Saturday, April 11, 2009

On Chekhov: The Russian Master

On 'The Russian Master'

By the end of Chekhov’s “The Russian Master”, Nikitin is disgusted, essentially, by the same people, situations and things that he found desirable, touching, endearing and amusing—beautiful, even—at the start of the story. His only constant dislike is for the ‘pet’ animals at the Shelestov family estate. One can only wonder whether his disdain for these creatures doesn’t stem from their inferior ability to dissemble, delude and pretend.

The banality Nikitin claims to deplore to the point of escape was present from the start. The first indications we have of his beloved Masha, the youngest Shelestov daughter, are of a petty, controlling, demanding and jealous young woman entirely fulfilled and consumed within the repetitive routines and most basic patterns of a privileged but simple, mundane provincial domestic life.

Nikitin truly believes himself to be in love Masha; though this is entirely possible and initially simple enough to imagine, Chekhov embroiders this romantic idea with an abundance of contradictions that are anything but innocent.

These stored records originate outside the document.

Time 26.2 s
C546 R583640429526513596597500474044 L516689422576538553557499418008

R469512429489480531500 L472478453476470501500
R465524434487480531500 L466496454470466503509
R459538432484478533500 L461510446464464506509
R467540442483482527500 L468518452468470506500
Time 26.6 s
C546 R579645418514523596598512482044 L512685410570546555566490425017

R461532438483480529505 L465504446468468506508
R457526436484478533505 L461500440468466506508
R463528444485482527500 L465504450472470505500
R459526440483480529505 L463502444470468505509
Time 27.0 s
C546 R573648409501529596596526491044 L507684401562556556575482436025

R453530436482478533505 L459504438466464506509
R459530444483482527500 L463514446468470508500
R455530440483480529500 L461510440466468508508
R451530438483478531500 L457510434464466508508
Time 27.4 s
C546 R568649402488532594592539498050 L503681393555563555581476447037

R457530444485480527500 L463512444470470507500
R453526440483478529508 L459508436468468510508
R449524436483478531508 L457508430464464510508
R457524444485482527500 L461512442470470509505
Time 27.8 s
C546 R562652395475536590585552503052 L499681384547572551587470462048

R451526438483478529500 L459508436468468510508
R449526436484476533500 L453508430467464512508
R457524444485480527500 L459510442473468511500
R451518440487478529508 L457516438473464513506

Out riding on a lovely summer afternoon, Masha’s first comment to her husband to be (he alone, it seems, does not guess the certainty of his future status) is a command about how to control his horse and advice not to take its demeanor seriously—that the beast is only ‘pretending’. Masha is as simple and uncomplicated as the other household pets. Though she and Nikitin appear on the surface to be polar opposites, they share a common strategy toward life of ignoring unwelcome evidence.

No amount of information informs Nikitin’s ideas of world or self; “...anything that happened to clash with his own convictions he found naïve and touching.” Both Masha’s father and Nikitin’s friend Ippolit warn him about the seriousness and changes that marriage entails; he hears the words, but not what they mean.

Nikitin thinks that he lives by the laws of logic and boasts that he is the creator of his own happiness and, therefore, its rightful possessor. The minute that reality and the limitations of shared life impinge on his fantasies of freedom and potent creation, he nosedives into an about face and becomes the absolute victim of the dreadfulness around him. He imagines himself to be consumed with a burning desire to become a factory worker and “to exhaust himself with work, to suffer.” Nikitin believes that a laborer treasures every kopek he earns simply because he is a worker, not because he is able, independent of social status, to appreciate his circumstance.

As for work, he has still been unable or unwilling to find the energy, effort or direction even to read Lessing, so how could he actually enter into labor when he can barely get up off the sofa? Nikitin also does not consider that he need not go looking for the suffering he desires; he has it already. He longs for ‘something’ to overpower him, make him oblivious of his own existence, indifferent to his personal happiness with all its limitations, and yet he reserves the right to select this power, thus sentencing himself in his own pettiness.

Chekhov creates and examines with clinical clarity; he seems often to be weighing how different people are from objects, to what extent they are active or passive within the drama of life and free of the overwhelming realities of mere chemical processes, chance and the Siren call of illusion. Were Nikitin merely a self-deluding fortune hunter, our interest would wane, but he is not. Rather than viewing him as a scheming materialist, one can also see him through the lens of science: osmosis.

The poverty, struggle and isolation of Nikitin’s early life are like a dry sponge immersed in the vital waters of the Shelestov family life. From a scientific standpoint, no matter what he were to tell himself were his reasons or how much he might prefer one liquid to another, he cannot stop the process of absorption that will continue until the sponge is entirely saturated. Then it may loathe its soggy state and entertain fantasies about being dry again, as Nikitin ultimately imagines his final salvation in a trip to Moscow, alone, to visit the poor old rooms he inhabited when he was a struggling student.

By the story’s end it is perfectly clear that we can have no idea of what, exactly, Nikitin is ‘master’. He is self-deluding, though not entirely in the dark. He can make effort until he cannot; he can see this, but not that; in short, he is human and subject to the paradox of a nature that is generous and destructive, entirely indifferent and absolutely selective. Chekhov would endorse work. That may be all one can attempt; certainly there will be scant results without it, but no certainties either because of it.